The USD/CNH pair has extended its recovery above the critical resistance of 6.9000 as the People’s Bank of China (PBoC) has kept its interest rate policy unchanged. China’s central bank has kept its one-year and five-year Loan Prime Rate (LPR) stable at 3.65% and 4.30% respectively. The maintenance of a status quo by the PBoC was highly expected by the market participants.
Considering the fact that the Chinese economy is well on track for economic recovery after a prolonged lockdown period, there was no urgency of easing monetary policy further. This week, the Gross Domestic Product (GDP) released for the first quarter remained critically upbeat. In the first quarter, China’s growth rate remained in line with estimates at 2.2%. On an annual basis, the growth rate jumped by 4.5% vs. consensus of 4.0% and the former release of 2.9%.
Meanwhile, the US Dollar Index (DXY) is inside the woods amid an absence of a potential trigger this week. The USD Index is oscillating in a narrow range of 101.90-102.00 despite rising bets for one more interest rate hike from the Federal Reserve (Fed).

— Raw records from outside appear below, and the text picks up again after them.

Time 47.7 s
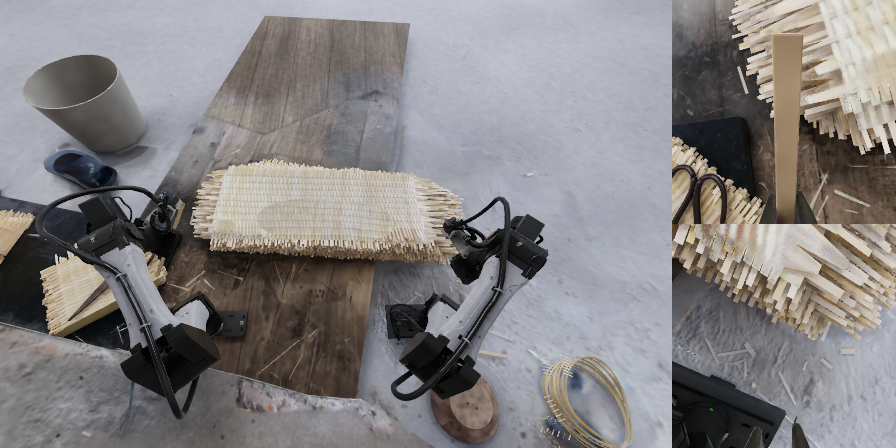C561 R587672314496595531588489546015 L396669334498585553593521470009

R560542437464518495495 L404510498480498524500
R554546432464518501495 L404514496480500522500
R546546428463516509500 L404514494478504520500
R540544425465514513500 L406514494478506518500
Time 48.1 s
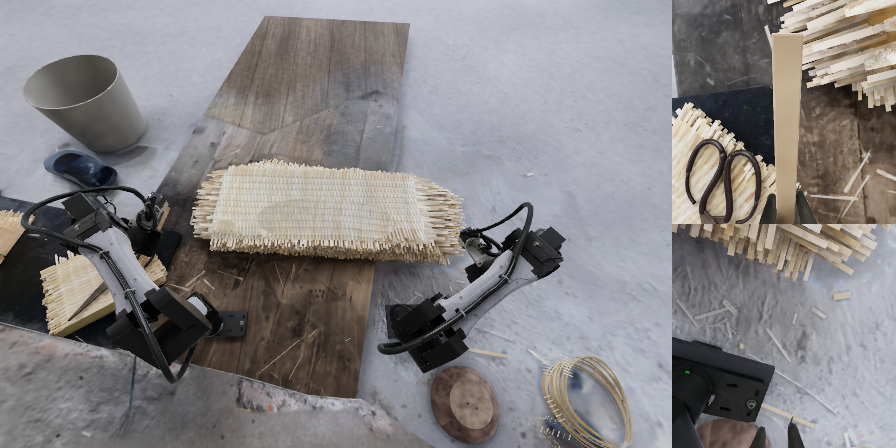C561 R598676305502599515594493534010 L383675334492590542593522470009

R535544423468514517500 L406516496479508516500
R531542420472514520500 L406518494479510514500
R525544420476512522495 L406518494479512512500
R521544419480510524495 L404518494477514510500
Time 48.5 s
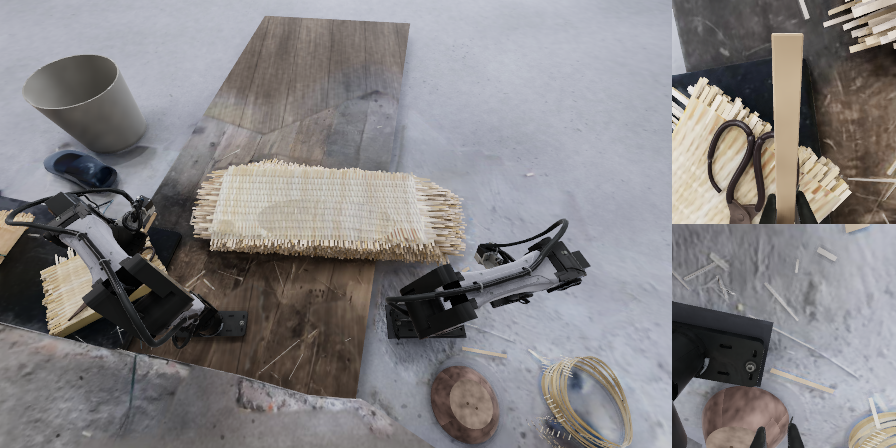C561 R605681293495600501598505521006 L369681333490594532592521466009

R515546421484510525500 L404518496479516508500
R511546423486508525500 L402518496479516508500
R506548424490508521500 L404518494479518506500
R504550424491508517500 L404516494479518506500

A Reuters poll on Fed’s interest rate guidance conveys that Fed chair Jerome Powell will deliver a final 25-basis-point interest rate increase in May and then hold rates steady for the rest of 2023. The survey also supports a short and shallow recession this year. Earlier, Citigroup also pushed its expectations for the United States recession to the fourth quarter from prior anticipation of the third quarter, citing solid performance in the economy.